Recall@1 of 0.85 means one query in seven still misses on the top hit. The dropdown shows top-5 with confidence scores, so a near-miss usually surfaces in slot 2 or 3. The minScore = 0.4 threshold suppresses results below that. Better to show nothing than to show a confident-looking wrong answer.

Lessons learnt

The threshold matters more than the model. minScore = 0.4 was set by eyeballing the score distribution on the secondary test set. Too high and good matches get suppressed. Too low and the dropdown fills with confident-looking nonsense. This needs revisiting any time the model or corpus shifts.

The LLM holdout overstates performance. Recall@1 on it is 0.93, on the secondary test set 0.85. The gap is what the model learned about Claude's verbose conversational phrasing rather than the shorter keyword-style phrasing in the secondary set. The 0.85 is the one worth quoting, and even that is a synthetic proxy until real-user logs exist.

MultipleNegativesRankingLoss is the right loss for retrieval. It treats every other item in the batch as an implicit negative, which means batch size affects training quality. Batch 32 gave clean convergence in three epochs on ~4,700 training pairs.

Embeddings are not free RAM. 350 × 384 × 4 bytes is half a megabyte. 50k items would be 75 MB before any indexing overhead. The "in-memory cosine for everything" pattern has a ceiling.

Where it goes next

More items. The for-loop suffices for hundreds of items. Thousands still fit; tens of thousands need an approximate nearest neighbour index (HNSW via Lucene, or FAISS if you want to leave the JVM). The SimilarityService interface does not change.

More corpora. The pipeline is corpus-agnostic: corpus.json is the only input. Any team with a structured catalogue (data items, configuration entries, product SKUs, anything where users hunt by intent) can drop in their items and rerun.

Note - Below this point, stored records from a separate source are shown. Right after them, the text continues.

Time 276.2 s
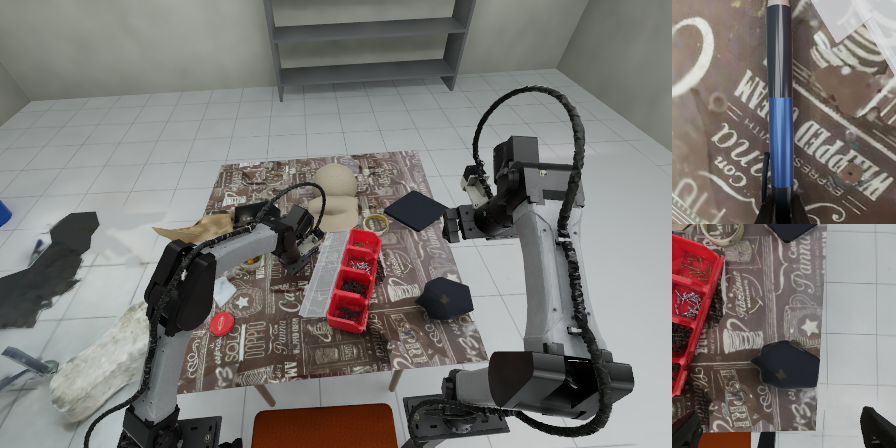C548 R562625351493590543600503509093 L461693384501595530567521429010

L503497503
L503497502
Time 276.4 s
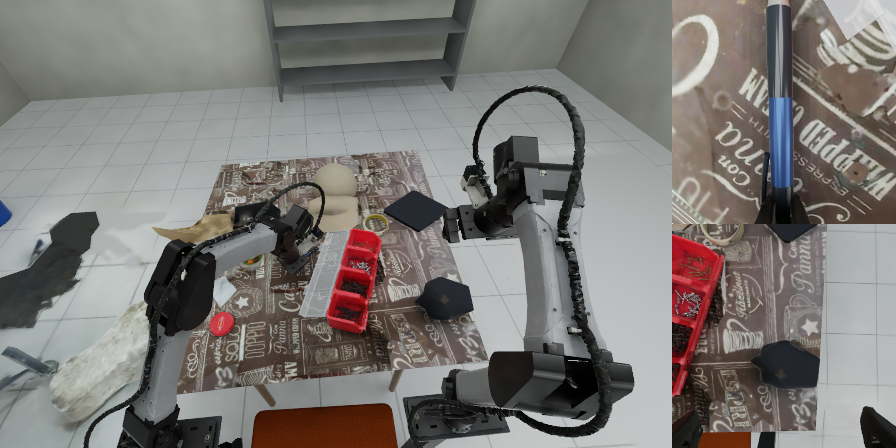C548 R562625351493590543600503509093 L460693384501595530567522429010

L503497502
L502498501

Hybrid retrieval. Semantic search is strong on intent, weak on rare exact tokens (codes, IDs, version numbers). A BM25 layer on top, with score fusion, is the next obvious upgrade for search bars where both kinds of query happen.

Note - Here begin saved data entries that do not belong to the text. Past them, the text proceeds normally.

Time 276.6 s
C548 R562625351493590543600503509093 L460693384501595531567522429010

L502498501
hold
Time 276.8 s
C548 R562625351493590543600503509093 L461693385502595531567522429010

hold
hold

Online learning. Logged queries with click-throughs become a real labelled set. Once you have those, the synthetic-pair scaffold can come down.

Code and Further Reading

The full source is on GitHub. The stack is Java 21, Spring Boot, ONNX Runtime, DJL HuggingFace Tokenizers on the runtime side; Python 3.12 with sentence-transformers on the training side; Vue 3 on the frontend.

For the loss function and training loop, the sentence-transformers training docs cover MultipleNegativesRankingLoss in depth.

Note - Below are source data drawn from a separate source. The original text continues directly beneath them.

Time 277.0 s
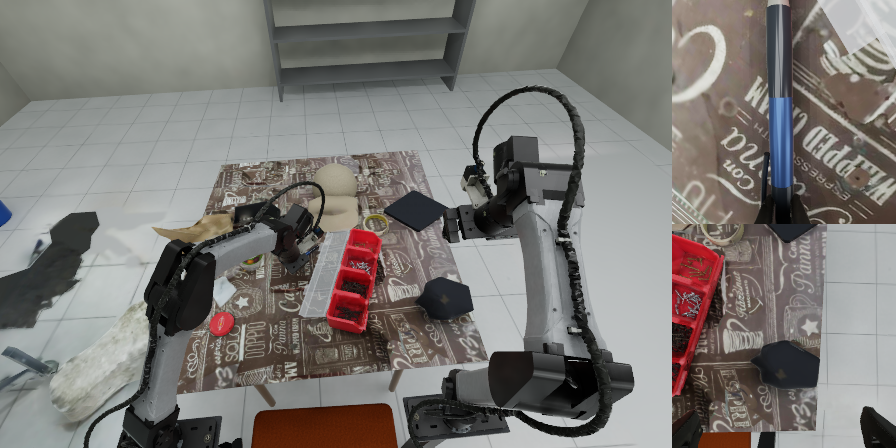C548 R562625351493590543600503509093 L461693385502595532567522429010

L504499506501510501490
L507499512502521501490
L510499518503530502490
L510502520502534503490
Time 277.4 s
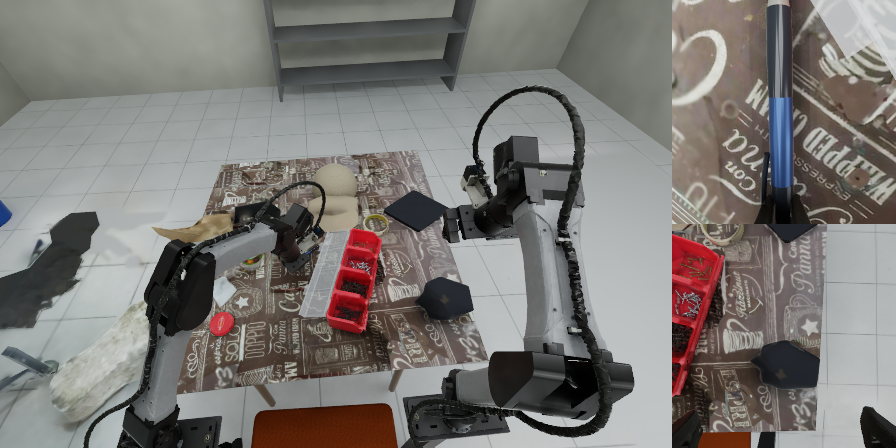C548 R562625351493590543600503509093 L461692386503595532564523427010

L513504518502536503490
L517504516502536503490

For ONNX export from sentence-transformers, the Optimum library is the path of least resistance.

If your app has a search bar that fails on intent, the pipeline is on GitHub and corpus.json is the only thing you need to swap. I'd like to hear what breaks when you try it on yours.

AI Tools

Claude Code was used to plan and build the pipeline, the Java services and the Vue frontend. Claude Haiku generated the synthetic training pairs. Claude was used to draft this post.